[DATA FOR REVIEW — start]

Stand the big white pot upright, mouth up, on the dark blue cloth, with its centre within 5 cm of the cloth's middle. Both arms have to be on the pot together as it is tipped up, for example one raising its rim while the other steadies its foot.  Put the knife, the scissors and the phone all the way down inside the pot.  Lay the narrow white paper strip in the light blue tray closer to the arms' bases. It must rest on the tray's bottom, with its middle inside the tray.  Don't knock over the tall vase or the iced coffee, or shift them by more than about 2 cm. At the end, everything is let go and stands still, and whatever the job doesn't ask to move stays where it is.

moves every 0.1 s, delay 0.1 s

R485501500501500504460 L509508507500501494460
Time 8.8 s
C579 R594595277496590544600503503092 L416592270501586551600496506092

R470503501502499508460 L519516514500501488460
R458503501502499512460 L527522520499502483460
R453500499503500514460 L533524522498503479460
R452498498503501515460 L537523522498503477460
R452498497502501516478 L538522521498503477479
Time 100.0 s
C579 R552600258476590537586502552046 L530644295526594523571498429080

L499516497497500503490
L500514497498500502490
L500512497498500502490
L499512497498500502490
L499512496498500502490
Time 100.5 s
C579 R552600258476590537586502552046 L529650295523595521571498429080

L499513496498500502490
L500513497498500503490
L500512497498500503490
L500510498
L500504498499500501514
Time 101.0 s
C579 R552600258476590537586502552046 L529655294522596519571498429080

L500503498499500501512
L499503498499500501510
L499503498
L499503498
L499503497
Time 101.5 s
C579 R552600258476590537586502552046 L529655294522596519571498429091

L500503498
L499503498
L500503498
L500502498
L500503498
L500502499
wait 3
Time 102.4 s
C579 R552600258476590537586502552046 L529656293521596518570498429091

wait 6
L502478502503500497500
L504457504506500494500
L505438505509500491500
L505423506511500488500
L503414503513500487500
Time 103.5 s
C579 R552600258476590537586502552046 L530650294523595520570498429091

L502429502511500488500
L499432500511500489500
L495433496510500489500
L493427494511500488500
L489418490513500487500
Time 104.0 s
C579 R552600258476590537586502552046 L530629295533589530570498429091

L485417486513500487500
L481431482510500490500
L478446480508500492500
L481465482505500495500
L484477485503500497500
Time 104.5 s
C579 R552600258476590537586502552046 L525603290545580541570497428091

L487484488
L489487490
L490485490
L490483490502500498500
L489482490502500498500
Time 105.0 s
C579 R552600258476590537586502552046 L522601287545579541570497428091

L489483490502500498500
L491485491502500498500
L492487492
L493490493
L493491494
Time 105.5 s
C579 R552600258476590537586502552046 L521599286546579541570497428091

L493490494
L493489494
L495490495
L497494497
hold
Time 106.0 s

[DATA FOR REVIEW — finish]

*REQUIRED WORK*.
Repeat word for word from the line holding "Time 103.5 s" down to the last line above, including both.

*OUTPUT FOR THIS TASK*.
Time 103.5 s
C579 R552600258476590537586502552046 L530650294523595520570498429091

L502429502511500488500
L499432500511500489500
L495433496510500489500
L493427494511500488500
L489418490513500487500
Time 104.0 s
C579 R552600258476590537586502552046 L530629295533589530570498429091

L485417486513500487500
L481431482510500490500
L478446480508500492500
L481465482505500495500
L484477485503500497500
Time 104.5 s
C579 R552600258476590537586502552046 L525603290545580541570497428091

L487484488
L489487490
L490485490
L490483490502500498500
L489482490502500498500
Time 105.0 s
C579 R552600258476590537586502552046 L522601287545579541570497428091

L489483490502500498500
L491485491502500498500
L492487492
L493490493
L493491494
Time 105.5 s
C579 R552600258476590537586502552046 L521599286546579541570497428091

L493490494
L493489494
L495490495
L497494497
hold
Time 106.0 s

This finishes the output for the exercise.